SIX2 (SIX homeobox 2)-positive nephron progenitor cells (NPCs) give rise to all epithelial cell types of the nephron, the filtering unit of the kidney. NPCs have a limited lifespan and are depleted near the time of birth. Epigenetic factors are implicated in the maintenance of organ-restricted progenitors such as NPCs, but the chromatin-based mechanisms are incompletely understood. Here, using a combination of gene targeting, chromatin profiling, and single-cell RNA analysis, we examined the role of the murine histone 3 Lys-27 (H3K27) methyltransferases EZH1 (enhancer of zeste 1) and EZH2 in NPC maintenance. We found that EZH2 expression correlates with NPC growth potential and that EZH2 is the dominant H3K27 methyltransferase in NPCs and epithelial descendants. Surprisingly, NPCs lacking H3K27 trimethylation maintained their progenitor state but cycled slowly, leading to a smaller NPC pool and formation of fewer nephrons. Unlike Ezh2 loss of function, dual inactivation of Ezh1 and Ezh2 triggered overexpression of the transcriptional repressor Hes-related family BHLH transcription factor with YRPW motif 1 (Hey1), down-regulation of Six2, and unscheduled activation of Wnt4-driven differentiation, resulting in early termination of nephrogenesis and severe renal dysgenesis. Double-mutant NPCs also overexpressed the SIX family member Six1 However, in this context, SIX1 failed to maintain NPC stemness. At the chromatin level, EZH1 and EZH2 restricted accessibility to AP-1-binding motifs, and their absence promoted a regulatory landscape akin to differentiated and nonlineage cells. We conclude that EZH2 is required for NPC renewal potential and that tempering of the differentiation program requires cooperation of both EZH1 and EZH2.

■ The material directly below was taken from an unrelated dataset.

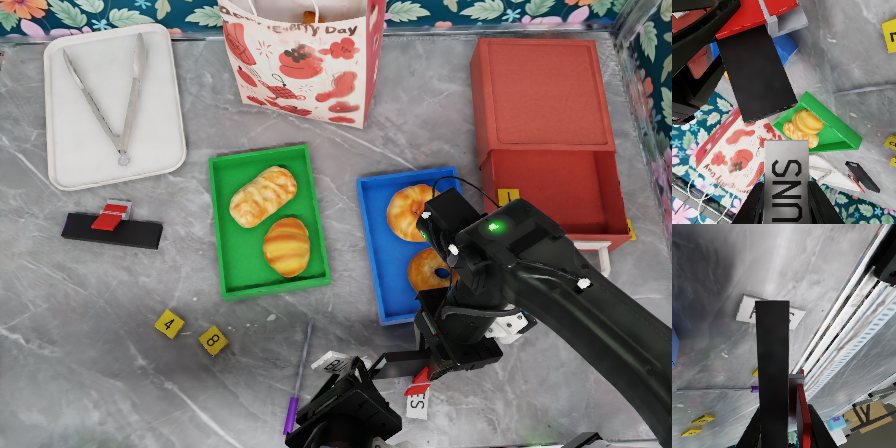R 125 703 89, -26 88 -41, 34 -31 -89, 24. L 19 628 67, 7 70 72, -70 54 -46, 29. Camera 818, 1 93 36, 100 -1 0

Keywords: H3K27 methyltransferase; SIX homeobox 2 (SIX2); chromatin; development; enhancer of zeste (Ezh); epigenetics; histone methylation; kidney; nephrology; nephron progenitors; polycomb.

Figure 1.

Ezh2 is the dominant H3K27 methyltransferase in nephron progenitors and descendant renal epithelial cells. A, dot plot depicting developmental expression of PRC2 components in NPCs from representative stages. Single-cell RNA values from E14.5 NPCs were obtained from GSE130606. ScRNA data from E16.5 and P2 are from the present study (GSE144384). B and C, at E15.5 Six2^TGC and Ezh1^−/− kidneys show abundant expression of H3K27me3 in the nephrogenic cortex. Solid arrows point to cap mesenchyme. D, in E15.5 NPC^Ezh2−/− kidneys (Six2^GFPCre;Ezh2^fl/fl), H3K27me3 is absent in the cap mesenchyme (solid arrows) and derived nascent nephrons (open arrows) but present in other structures such as surrounding stroma and ureteric bud branches and tips. E, H3K27me3 is absent in the cap mesenchyme of E17.5 GFP⁺NPC^Ezh2−/− (filled arrow). F and G, permanent genetic labeling shows absence of H3K27me3 in tdTomato-labeled tubules derived from NPC^Ezh2−/− but not NPC^Ezh2+/− kidneys. H, H′, I, and Í, H3K27Ac replaces H3K27me3 in NPCs and tubular derivatives of NPC^Ezh2−/− but not Ezh1^−/− kidneys. DAPI, 4′,6-diamidino-2-phenylindole.

Figure 2.

NPC-specific inactivation of Ezh2 impairs proliferation potential and nephron formation. E15.5 NPC^Ezh± (Six2^TGC;Ezh2^fl/+) are compared with NPC^Ezh2−/− (Six2^TGC;Ezh2^fl/fl) kidneys. A, Á, B, and B′, gross view and hematoxylin-stained sections. C and C′, co-staining for Cited1 (a marker of self-renewing NPCs) and Laminin (marks basement membrane of nascent nephrons and tubules). D and D′, co-staining of the stroma marker Meis1 and NPC marker Six2. E and É, co-staining of the epithelial cell marker E-cadherin and nephron differentiation marker Lhx1. F–H′, section in situ hybridization for the differentiation genes Lhx1, Pax8, and Wnt4. I, FACS isolated Six2GFP⁺ cells were counted and divided by the total number of kidney cells. J, phospho-H3⁺ cells were counted and factored for total 4′,6-diamidino-2-phenylindole (nuclei) in co-stained sections identifying stroma (Meis1), NPC (Six2), and tubular compartments (negative for Six2 and Meis1). K, cell cycle analysis of Six2GFP⁺ cells. L, glomerular counts/tissue section at P30. n = 3 animals/group.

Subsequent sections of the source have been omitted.